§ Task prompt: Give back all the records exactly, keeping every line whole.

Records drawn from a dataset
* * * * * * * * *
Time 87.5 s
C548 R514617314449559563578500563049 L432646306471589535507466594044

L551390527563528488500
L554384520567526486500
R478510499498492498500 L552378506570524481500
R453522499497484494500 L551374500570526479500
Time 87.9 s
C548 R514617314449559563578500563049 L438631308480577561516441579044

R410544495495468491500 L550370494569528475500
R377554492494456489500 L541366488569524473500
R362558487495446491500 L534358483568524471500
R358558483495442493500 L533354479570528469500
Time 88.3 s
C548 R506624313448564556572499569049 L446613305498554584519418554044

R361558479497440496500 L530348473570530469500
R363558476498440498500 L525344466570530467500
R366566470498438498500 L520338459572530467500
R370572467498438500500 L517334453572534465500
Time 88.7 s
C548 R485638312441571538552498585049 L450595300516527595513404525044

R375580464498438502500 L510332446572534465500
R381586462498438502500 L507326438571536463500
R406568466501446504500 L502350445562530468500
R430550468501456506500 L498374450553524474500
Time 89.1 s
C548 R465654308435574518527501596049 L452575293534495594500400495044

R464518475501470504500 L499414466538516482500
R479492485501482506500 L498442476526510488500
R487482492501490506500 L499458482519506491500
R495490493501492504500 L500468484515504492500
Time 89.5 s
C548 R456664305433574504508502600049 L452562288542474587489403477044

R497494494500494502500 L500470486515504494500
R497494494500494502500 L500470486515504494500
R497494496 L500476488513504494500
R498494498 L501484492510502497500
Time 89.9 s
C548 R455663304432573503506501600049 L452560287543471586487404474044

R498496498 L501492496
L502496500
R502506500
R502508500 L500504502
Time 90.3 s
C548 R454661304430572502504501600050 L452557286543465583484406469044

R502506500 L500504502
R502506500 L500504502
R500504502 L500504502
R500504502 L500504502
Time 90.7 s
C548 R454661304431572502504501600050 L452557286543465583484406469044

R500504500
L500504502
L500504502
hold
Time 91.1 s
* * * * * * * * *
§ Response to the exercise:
Time 87.5 s
C548 R514617314449559563578500563049 L432646306471589535507466594044

L551390527563528488500
L554384520567526486500
R478510499498492498500 L552378506570524481500
R453522499497484494500 L551374500570526479500
Time 87.9 s
C548 R514617314449559563578500563049 L438631308480577561516441579044

R410544495495468491500 L550370494569528475500
R377554492494456489500 L541366488569524473500
R362558487495446491500 L534358483568524471500
R358558483495442493500 L533354479570528469500
Time 88.3 s
C548 R506624313448564556572499569049 L446613305498554584519418554044

R361558479497440496500 L530348473570530469500
R363558476498440498500 L525344466570530467500
R366566470498438498500 L520338459572530467500
R370572467498438500500 L517334453572534465500
Time 88.7 s
C548 R485638312441571538552498585049 L450595300516527595513404525044

R375580464498438502500 L510332446572534465500
R381586462498438502500 L507326438571536463500
R406568466501446504500 L502350445562530468500
R430550468501456506500 L498374450553524474500
Time 89.1 s
C548 R465654308435574518527501596049 L452575293534495594500400495044

R464518475501470504500 L499414466538516482500
R479492485501482506500 L498442476526510488500
R487482492501490506500 L499458482519506491500
R495490493501492504500 L500468484515504492500
Time 89.5 s
C548 R456664305433574504508502600049 L452562288542474587489403477044

R497494494500494502500 L500470486515504494500
R497494494500494502500 L500470486515504494500
R497494496 L500476488513504494500
R498494498 L501484492510502497500
Time 89.9 s
C548 R455663304432573503506501600049 L452560287543471586487404474044

R498496498 L501492496
L502496500
R502506500
R502508500 L500504502
Time 90.3 s
C548 R454661304430572502504501600050 L452557286543465583484406469044

R502506500 L500504502
R502506500 L500504502
R500504502 L500504502
R500504502 L500504502
Time 90.7 s
C548 R454661304431572502504501600050 L452557286543465583484406469044

R500504500
L500504502
L500504502
hold
Time 91.1 s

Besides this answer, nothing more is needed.